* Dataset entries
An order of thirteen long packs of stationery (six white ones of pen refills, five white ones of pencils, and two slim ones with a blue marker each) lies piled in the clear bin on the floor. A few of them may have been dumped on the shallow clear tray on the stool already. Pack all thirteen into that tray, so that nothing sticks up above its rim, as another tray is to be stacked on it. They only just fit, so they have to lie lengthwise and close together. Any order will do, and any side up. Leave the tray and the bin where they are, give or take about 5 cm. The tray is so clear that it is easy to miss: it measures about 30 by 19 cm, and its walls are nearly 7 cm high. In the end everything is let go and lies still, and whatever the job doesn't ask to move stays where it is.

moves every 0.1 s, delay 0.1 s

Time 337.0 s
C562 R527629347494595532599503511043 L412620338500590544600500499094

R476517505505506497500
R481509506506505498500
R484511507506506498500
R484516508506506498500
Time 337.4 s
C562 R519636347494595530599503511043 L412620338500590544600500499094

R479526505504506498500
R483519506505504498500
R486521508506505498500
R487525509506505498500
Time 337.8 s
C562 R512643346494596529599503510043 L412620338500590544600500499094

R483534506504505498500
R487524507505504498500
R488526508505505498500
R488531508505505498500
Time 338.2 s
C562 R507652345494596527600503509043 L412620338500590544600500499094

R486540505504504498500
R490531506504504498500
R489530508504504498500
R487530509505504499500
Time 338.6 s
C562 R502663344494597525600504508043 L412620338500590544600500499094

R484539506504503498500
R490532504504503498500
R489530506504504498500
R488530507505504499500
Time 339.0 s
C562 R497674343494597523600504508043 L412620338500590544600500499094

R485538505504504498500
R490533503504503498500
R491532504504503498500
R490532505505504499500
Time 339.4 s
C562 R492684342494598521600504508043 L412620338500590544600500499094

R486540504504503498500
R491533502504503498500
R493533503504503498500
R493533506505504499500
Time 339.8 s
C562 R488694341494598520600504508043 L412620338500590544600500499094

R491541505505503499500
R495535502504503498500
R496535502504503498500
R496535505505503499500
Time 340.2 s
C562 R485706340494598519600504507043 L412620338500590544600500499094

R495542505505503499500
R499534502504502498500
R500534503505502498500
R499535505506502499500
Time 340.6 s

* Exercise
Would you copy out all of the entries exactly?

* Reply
An order of thirteen long packs of stationery (six white ones of pen refills, five white ones of pencils, and two slim ones with a blue marker each) lies piled in the clear bin on the floor. A few of them may have been dumped on the shallow clear tray on the stool already. Pack all thirteen into that tray, so that nothing sticks up above its rim, as another tray is to be stacked on it. They only just fit, so they have to lie lengthwise and close together. Any order will do, and any side up. Leave the tray and the bin where they are, give or take about 5 cm. The tray is so clear that it is easy to miss: it measures about 30 by 19 cm, and its walls are nearly 7 cm high. In the end everything is let go and lies still, and whatever the job doesn't ask to move stays where it is.

moves every 0.1 s, delay 0.1 s

Time 337.0 s
C562 R527629347494595532599503511043 L412620338500590544600500499094

R476517505505506497500
R481509506506505498500
R484511507506506498500
R484516508506506498500
Time 337.4 s
C562 R519636347494595530599503511043 L412620338500590544600500499094

R479526505504506498500
R483519506505504498500
R486521508506505498500
R487525509506505498500
Time 337.8 s
C562 R512643346494596529599503510043 L412620338500590544600500499094

R483534506504505498500
R487524507505504498500
R488526508505505498500
R488531508505505498500
Time 338.2 s
C562 R507652345494596527600503509043 L412620338500590544600500499094

R486540505504504498500
R490531506504504498500
R489530508504504498500
R487530509505504499500
Time 338.6 s
C562 R502663344494597525600504508043 L412620338500590544600500499094

R484539506504503498500
R490532504504503498500
R489530506504504498500
R488530507505504499500
Time 339.0 s
C562 R497674343494597523600504508043 L412620338500590544600500499094

R485538505504504498500
R490533503504503498500
R491532504504503498500
R490532505505504499500
Time 339.4 s
C562 R492684342494598521600504508043 L412620338500590544600500499094

R486540504504503498500
R491533502504503498500
R493533503504503498500
R493533506505504499500
Time 339.8 s
C562 R488694341494598520600504508043 L412620338500590544600500499094

R491541505505503499500
R495535502504503498500
R496535502504503498500
R496535505505503499500
Time 340.2 s
C562 R485706340494598519600504507043 L412620338500590544600500499094

R495542505505503499500
R499534502504502498500
R500534503505502498500
R499535505506502499500
Time 340.6 s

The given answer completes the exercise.